Disney (DIS) recently just rolled out their new online streaming platform, Disney Plus, and it has sparked a huge amount of conversations about the company and their stock price, so why not take a look at the historical DIS Dividend and see if we can take a stance about what might be happening in the future!

DIS implanted a divided for their company in 1989 and they have experienced quite a bit of volatility over that time in the average annual increase in total dividend payments vs. the prior year. 

Below is a really cool set of graphs from one of my most frequently visited investing websites, Macro Trends

The first graph shows you what the DIS stock price has done since 1989 and as you can see, you should be very happy if you bought into the company at that point and held onto the stock throughout the years as DIS is now being priced right around $150/share. 

The Total Dividend Payout in the second graph follows a pretty similar path as the share price which makes sense. 

As the price of the stock is increasing, you would expect for the dividend payments to increase at a very similar rate unless there was a major disconnect between the earnings of the company and the share price at some point.  So far, so good!

The last graph might be where your stomach gets a little upset.  There has been quite a bit of volatility in the DIS Dividend Yield throughout the last 30 years. 

I mean, essentially starting in 2000 the dividend yield has spiked to around 2% and then dropped back down to slightly under 1%, almost on a ratable basis, for every 2-3 years.  The volatility is starting to drastically slow down as we get to 2015 and beyond, but is that actually a good thing?

I know that we’re really only talking about a change of 1.5% or so in change from year to year, but if you’re investing in DIS for the dividend, that really is a big change!  The difference of 2% to 1% is not a 1% difference in my eyes – it’s a 50% difference because the yield is literally being cut in half! 

This type of volatility can be good at times but can also be really dangerous.  The good news is that DIS has not decreased their dividend since they implemented it.  Take a look at the year-by-year breakdown below:

Personally, I like to use graphs as a “first glance” to understand the big picture of what might be going on for any analysis and then I like to dive into the numbers in a chart form as I have outlined above.  As you can see, there really is a lot of volatility in the last column outlining the percentage that the DIS Dividend increased over the previous year. 

The most that the dividend ever increased was 50% in 2011 and the least was a 0% increase for four straight year from 2000-2003.  The average DIS dividend increase was 14.32% while the Median, which is commonly used as a way to identify the true average and help throw out outliers, was 14.48%, so very similar to the actual mean.

I went a little further and tried to break it up into 7 different 4-year segments to identify the average DIS Dividend increase during that time period and the results are below:

Unfortunately for us all, I really don’t see a huge trend, either from year to year or looking at these four-year periods.  This isn’t really too surprising as the DIS Dividend has had a long history of being volatile and not really predictable but sometimes companies will start to realize more stable dividend growth as they grow larger and larger, which DIS appears not to have done for one reason or another.

The one trend that I am picking up is that two separate times have we seen DIS with a long period of very healthy dividend growth years, like right around 20% CAGR, from 1991 – 1998 and then again from 2011 – 2015, with a short period in between with strong growth from 2004 – 2007. 

Below is a graph with some handpicked time periods that show how the Avg.
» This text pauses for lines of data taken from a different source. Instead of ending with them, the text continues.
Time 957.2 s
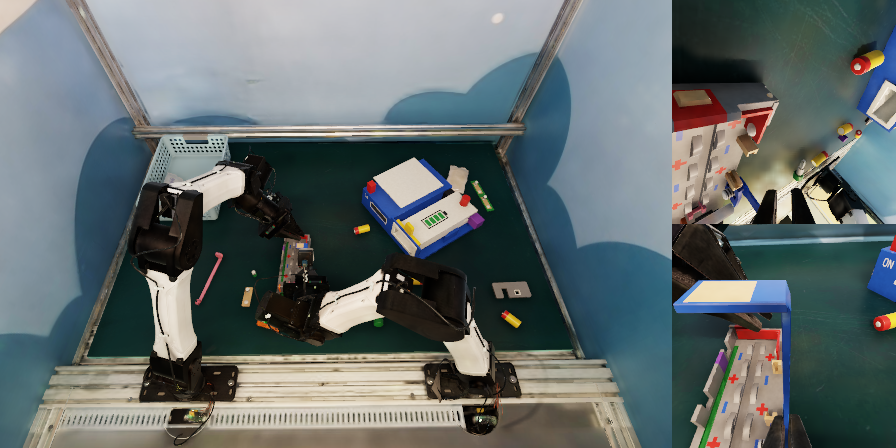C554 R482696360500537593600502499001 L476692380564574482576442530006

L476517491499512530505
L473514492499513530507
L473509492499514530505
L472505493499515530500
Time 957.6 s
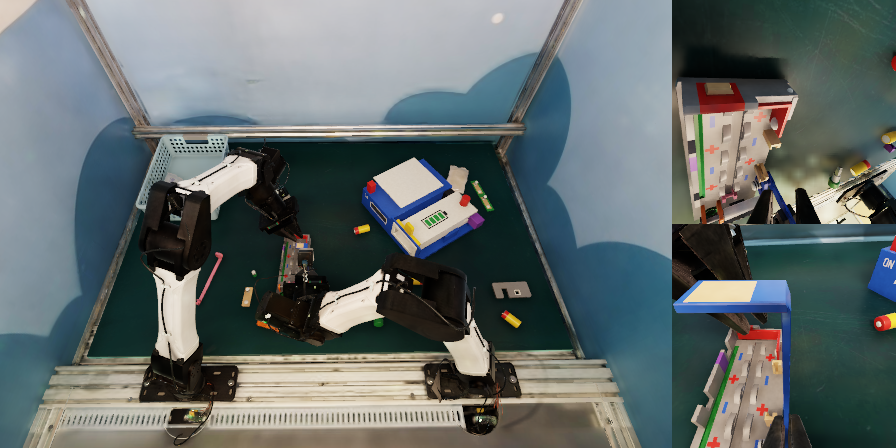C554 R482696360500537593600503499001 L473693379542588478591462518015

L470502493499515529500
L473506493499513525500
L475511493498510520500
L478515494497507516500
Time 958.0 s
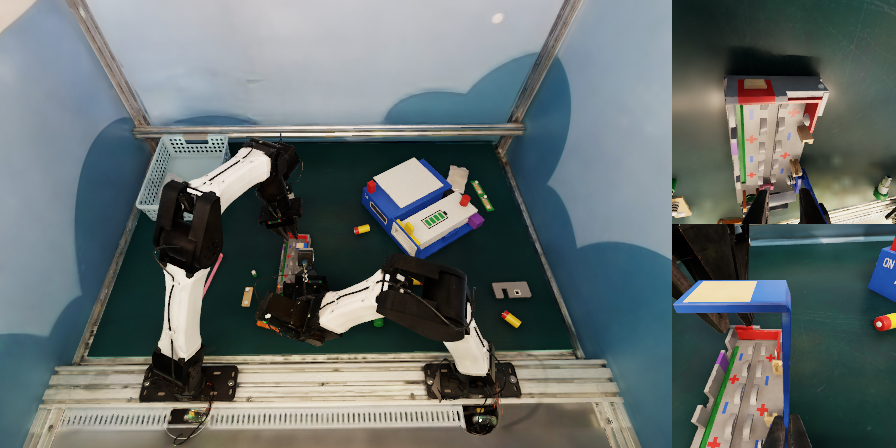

Annual Increase has fluctuated so much.  Like I said, these are handpicked, so the time periods are different lengths but simply being used to show the volatility.

As you can see, it’s almost like the avg. annual increase is cyclical in a sense as it goes from single digits, and in some cases 0%, up to avg increases near 20% and above!  I did this for me to try to understand if I think the dividend might be near the end of one of those lower periods and is about to spike up or not.
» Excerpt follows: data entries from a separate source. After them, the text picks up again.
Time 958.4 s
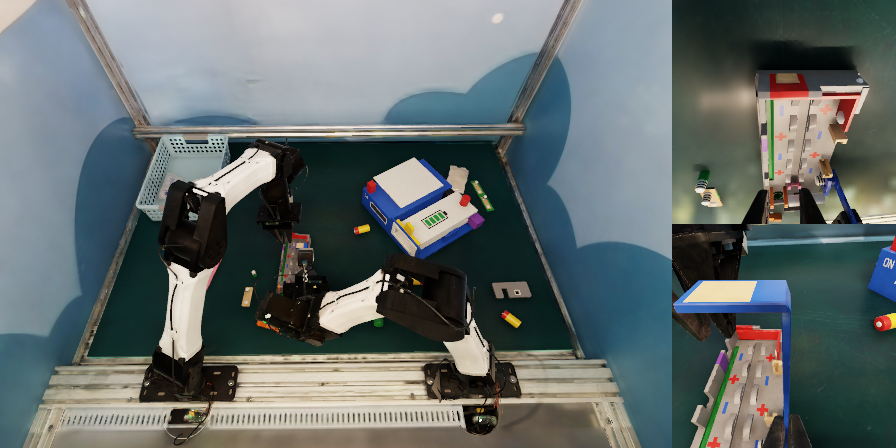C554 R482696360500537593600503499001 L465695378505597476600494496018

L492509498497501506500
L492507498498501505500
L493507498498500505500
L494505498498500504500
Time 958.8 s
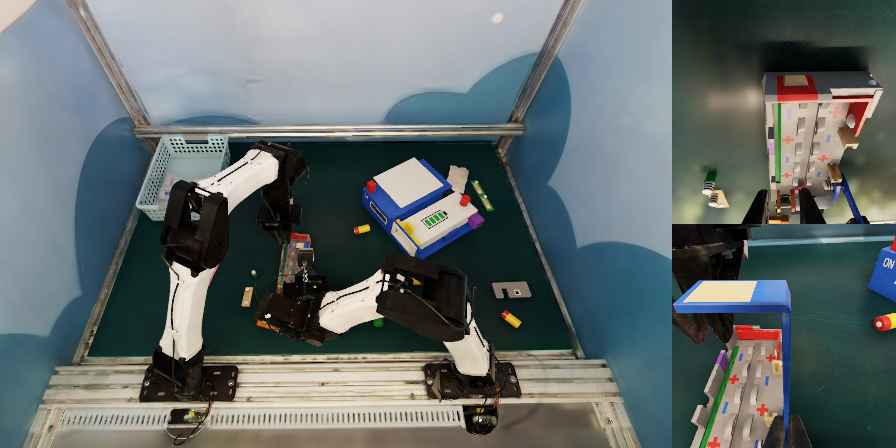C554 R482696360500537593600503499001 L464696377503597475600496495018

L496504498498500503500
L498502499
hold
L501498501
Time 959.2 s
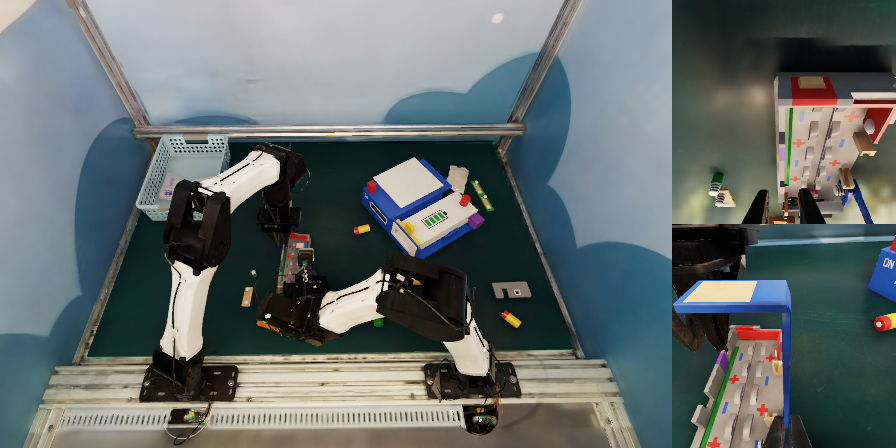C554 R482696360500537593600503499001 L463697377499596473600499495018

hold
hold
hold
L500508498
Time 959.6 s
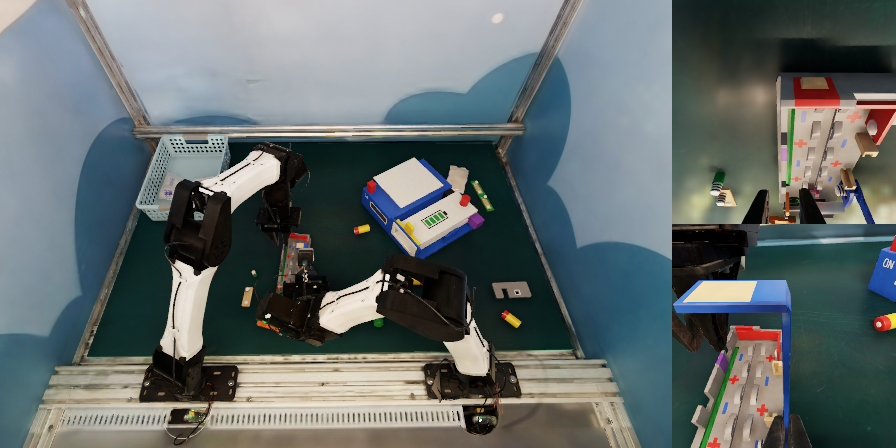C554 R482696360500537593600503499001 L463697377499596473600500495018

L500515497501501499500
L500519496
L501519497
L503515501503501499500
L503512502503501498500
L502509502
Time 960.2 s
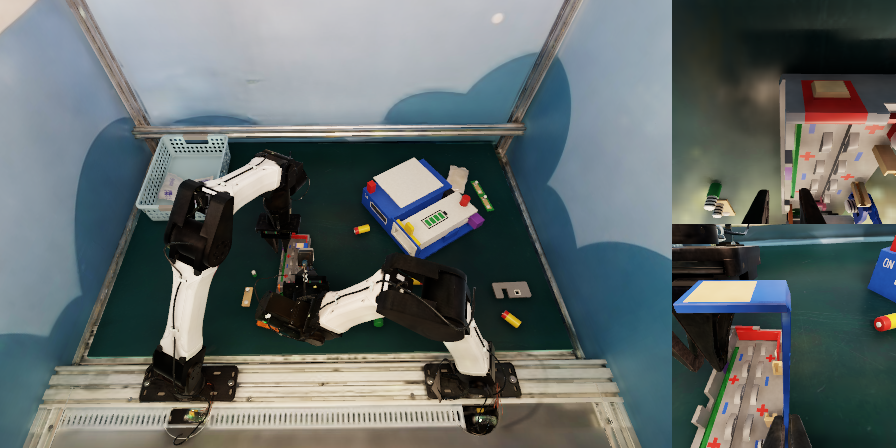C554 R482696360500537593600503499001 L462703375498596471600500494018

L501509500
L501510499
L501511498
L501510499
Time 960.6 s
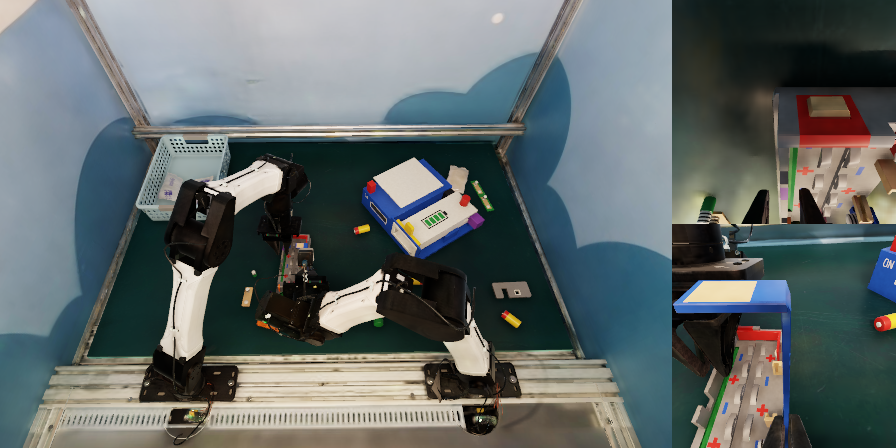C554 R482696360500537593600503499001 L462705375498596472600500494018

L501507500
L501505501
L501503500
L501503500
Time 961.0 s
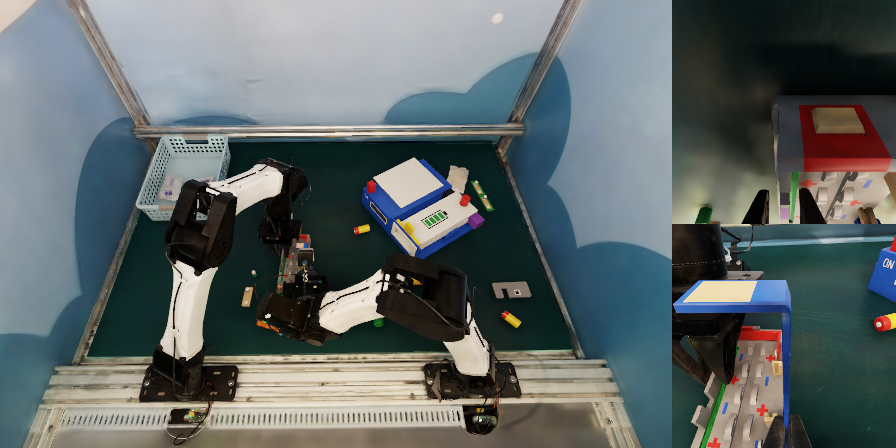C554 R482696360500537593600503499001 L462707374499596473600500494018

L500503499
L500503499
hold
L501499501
It is imperative to not use this chart for the sole reason as to why you would invest in the company for many reasons.  One of which is you should never invest in a company only for the dividend, but the other is that this could be the definition of confirmation bias! 

If I had wanted to invest in DIS and I manipulated these timeframes to fit a narrative that I wanted to, then I was experiencing confirmation bias as I already knew what I wanted to do and was taking the numbers and manipulating them to fit my plan.  This is a huge no-no in investing and can really set you up for failure. 
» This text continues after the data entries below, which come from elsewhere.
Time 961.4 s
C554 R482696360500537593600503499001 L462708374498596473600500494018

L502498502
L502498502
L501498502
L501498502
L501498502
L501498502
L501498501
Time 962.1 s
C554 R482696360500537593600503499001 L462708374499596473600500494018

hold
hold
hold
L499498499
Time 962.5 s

That being said, it is good to have this in the back of your mind because it might be the thing that makes you decide to pull the trigger if all of the other requirements on your investing checklist are met.

If you were waiting for me to get to this point…here we are!  It wouldn’t be a post of mine if I didn’t use this cool DRIP calculator that Andrew has talked about frequently on his podcast.  Below shows how your portfolio would look if you had invested $5000 in DIS stock in 1990, 2000, and 2010:

2010

2000

1990

The takeaways that I have from these three time periods are the importance of finding a great, consistent, dividend and investing early!  If you can do so, you will be able to reap some great rewards. 

If not, you might have a long period of just average growth, so it’s imperative to do your homework first and reevaluate your portfolio at least every 6 months!

So, is the DIS dividend poised for more growth?  If you ask me – I think you might be in for a treat!  But, as always, do your own analysis and make sure you’re confident in your own decision, because at the end of the day, personal finance is personal and you need to be confident with you decisions because the only person it impacts is YOU!

 (and your family, lol).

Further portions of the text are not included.